#WarmsteWeek: Brouwerij Haacht-medewerkers zamelen €3.176 in

22 Dec 2019

Bedrag gaat integraal naar vzw Spierziekten Vlaanderen

Ter gelegenheid van de Warmste Week hebben de medewerkers van Brouwerij Haacht 3.176 euro ingezameld voor de Warmste Week. Tussen 13 en 20 december 2019 kochten ze massaal leuke hebbedingen via de gelegenheidsshop van Brouwerij Haacht. De volledige opbrengst daarvan wordt gedoneerd aan de vzw Spierziekten Vlaanderen.

De actie werd op 13 december afgetrapt met een verkoopstand op de eindejaarsreceptie voor het personeel. Om de medewerkers te motiveren en hen te sensibiliseren over de spierziekteproblematiek, werkte het bedrijf een interne campagne uit rond drie collega’s die aan een spierziekte lijden.

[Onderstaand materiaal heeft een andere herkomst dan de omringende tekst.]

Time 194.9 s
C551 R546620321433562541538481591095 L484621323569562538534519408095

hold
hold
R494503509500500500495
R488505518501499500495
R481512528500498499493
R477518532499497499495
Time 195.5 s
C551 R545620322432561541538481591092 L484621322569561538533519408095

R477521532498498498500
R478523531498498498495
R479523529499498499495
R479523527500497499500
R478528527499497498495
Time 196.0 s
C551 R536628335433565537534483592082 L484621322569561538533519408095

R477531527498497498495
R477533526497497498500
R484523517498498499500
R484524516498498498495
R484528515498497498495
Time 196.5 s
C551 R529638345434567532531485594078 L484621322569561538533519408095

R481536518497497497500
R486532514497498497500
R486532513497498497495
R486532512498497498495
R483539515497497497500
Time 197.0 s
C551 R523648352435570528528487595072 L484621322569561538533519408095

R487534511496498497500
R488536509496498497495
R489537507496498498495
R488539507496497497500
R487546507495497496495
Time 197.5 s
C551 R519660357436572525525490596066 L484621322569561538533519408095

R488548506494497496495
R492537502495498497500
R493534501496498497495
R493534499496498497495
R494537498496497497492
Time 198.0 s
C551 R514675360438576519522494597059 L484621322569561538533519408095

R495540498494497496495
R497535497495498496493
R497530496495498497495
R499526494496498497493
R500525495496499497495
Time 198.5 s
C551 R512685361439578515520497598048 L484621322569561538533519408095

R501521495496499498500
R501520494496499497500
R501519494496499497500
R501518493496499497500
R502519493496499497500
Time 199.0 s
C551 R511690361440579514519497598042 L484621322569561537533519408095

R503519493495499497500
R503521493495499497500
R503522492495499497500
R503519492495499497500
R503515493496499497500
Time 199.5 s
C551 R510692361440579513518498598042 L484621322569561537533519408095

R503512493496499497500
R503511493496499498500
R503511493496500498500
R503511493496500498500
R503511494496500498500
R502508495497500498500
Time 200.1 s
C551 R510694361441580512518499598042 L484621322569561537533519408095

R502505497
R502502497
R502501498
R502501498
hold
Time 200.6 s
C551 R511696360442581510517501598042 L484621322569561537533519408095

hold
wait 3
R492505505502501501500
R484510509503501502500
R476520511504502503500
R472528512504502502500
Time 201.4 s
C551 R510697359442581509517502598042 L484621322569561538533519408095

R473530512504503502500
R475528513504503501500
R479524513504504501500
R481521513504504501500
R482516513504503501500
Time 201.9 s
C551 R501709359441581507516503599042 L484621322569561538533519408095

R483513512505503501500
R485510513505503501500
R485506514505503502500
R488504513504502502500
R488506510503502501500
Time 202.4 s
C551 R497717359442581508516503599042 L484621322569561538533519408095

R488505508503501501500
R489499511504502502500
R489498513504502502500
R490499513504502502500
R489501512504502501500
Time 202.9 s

“Binnen Brouwerij Haacht zijn we helaas al verschillende keren geconfronteerd met ernstige ziektes die de bewegingsmogelijkheden aantasten”, verklaart marketingdirecteur Boudewijn van der Kelen. “Zo hebben we een collega met ernstige reuma en lijdt ook iemand aan het syndroom van Guillain‐Barré. Een andere collega strijdt dan weer tegen een heel zeldzame vorm van ataxie. Die drie verschillende aandoeningen hebben elk op hun manier een enorme impact op hun dagelijkse leven. Het is mooi om te zien dat hun verhalen ons hele team van ruim 400 medewerkers inspireerden om zo vrijgevig te zijn en dat ze het warme, familiale karakter van ons bedrijf in de verf zetten.”

Ataxie uit de anonimiteit

Siao-Fong King is zaalmedewerkster in Brasserie Brouwershof, dat deel uitmaakt van Brouwerij Haacht. Fong erfde de zeldzame vorm van ataxie, meer bepaald SCA3, van haar vader. Als gevolg daarvan verzwakken haar spieren almaar en ziet haar toekomst er niet rooskleurig uit. “De ziekte is momenteel niet behandelbaar”, vertelt ze. “Er gebeurt internationaal nog te weinig onderzoek naar, in België zelfs zo goed als geen. Daarnaast zijn ataxie SCA3 en zijn symptomen ook onbekend bij het grote publiek. Daardoor reageren mensen soms vreemd, omdat het lijkt alsof ik te veel gedronken heb. Door er openlijk over te praten, hoop ik voor mezelf en mijn lotgenoten meer begrip voor de ziekte te kweken.”